All engines are turbocharged: You have a choice of four cylinders or six, in either gasoline or diesel guise. Rear-wheel drive is standard across the board, but there’s optional 4x4 ‘xDrive’ on the 420d and it’s standard on the flagship M440i. Soon, of course, there’ll be a choice of rear- or four-wheel-drive M4s. Shifting gears, meanwhile, is always the work of an eight-speed automatic. There’s no longer a manual on the range.

Prices start at £39,870 (P2.52 million) for the 420i, while the entry-level diesel—the 420d—sets you back £43,090 (P2.72 million) with xDrive adding £1,550 (P97,820) on top. To get your straight-six kicks in the 385hp M440i, you’ll need £53,875 (P3.4 million). As yet, there’s no ‘430e’ plug-in hybrid.

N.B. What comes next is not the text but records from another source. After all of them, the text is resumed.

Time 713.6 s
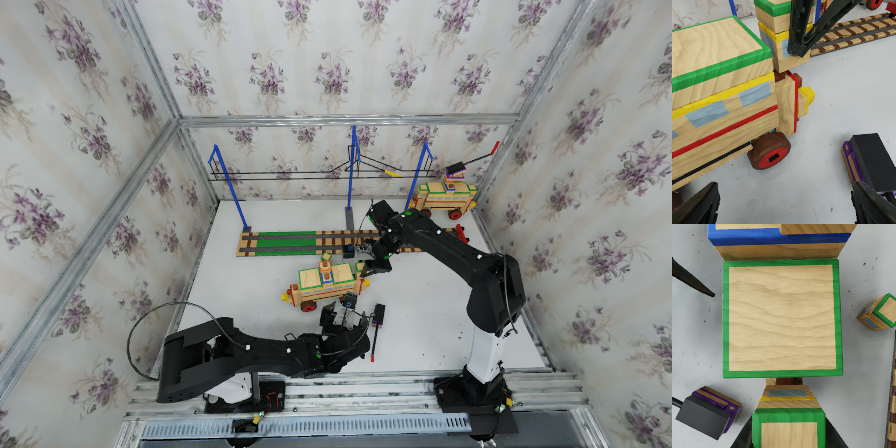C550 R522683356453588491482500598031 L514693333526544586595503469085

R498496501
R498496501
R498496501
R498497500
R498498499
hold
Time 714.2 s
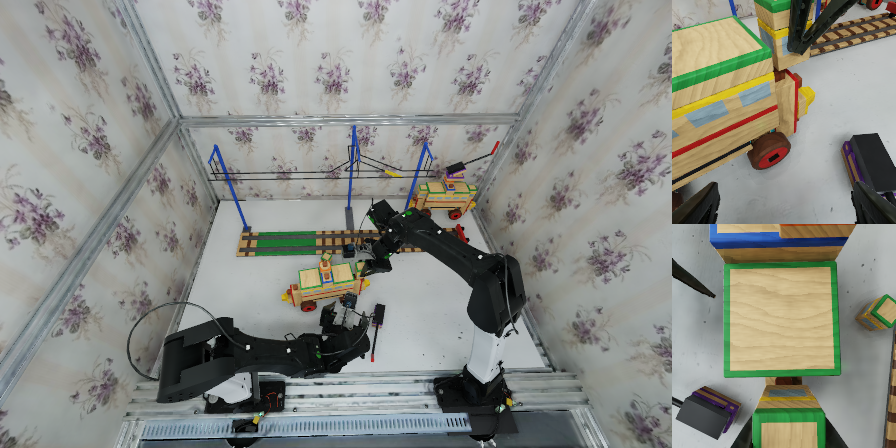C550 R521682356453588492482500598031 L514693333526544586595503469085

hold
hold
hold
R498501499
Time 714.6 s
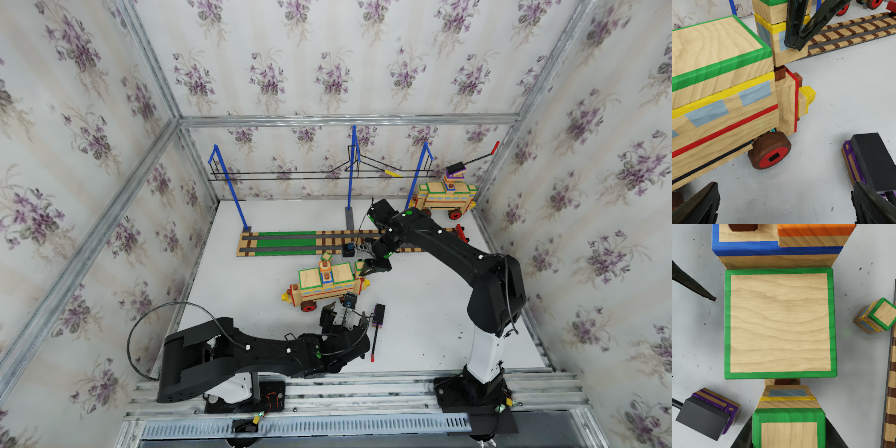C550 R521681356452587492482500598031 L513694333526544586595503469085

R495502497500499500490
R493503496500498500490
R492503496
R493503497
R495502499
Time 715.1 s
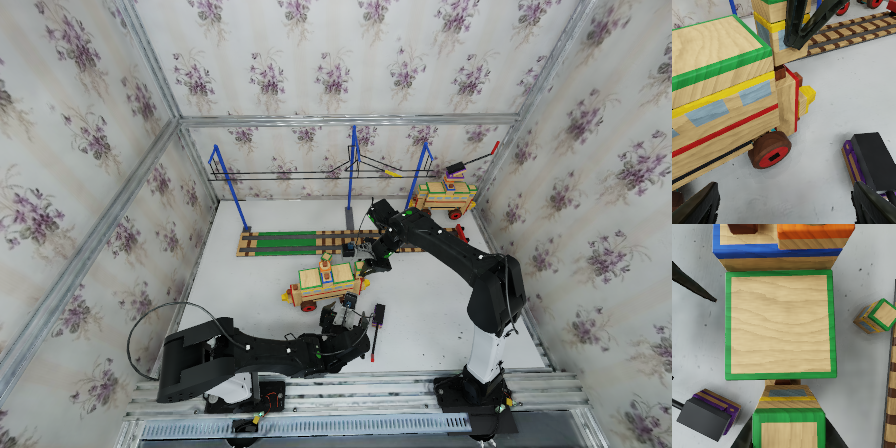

The key rivals for the 4 to take down are the aging (but likeable) Mercedes-Benz C-Class coupe, and Audi’s comfy, fairly uninteresting A5. A big grille never did either of those two any harm.

On the road

The old 440i was a bit of an unsung hero in the 4-Series range, so this time, it’s come out fighting with an ‘M’ tacked onto the badge and some serious performance. Thanks to a 48V mild hybrid system providing a meager economy gain and a slight accelerative boost as the turbos spool up, this sub-M4 flagship develops 385hp—11hp more than you get in the M340i sedan and wagon.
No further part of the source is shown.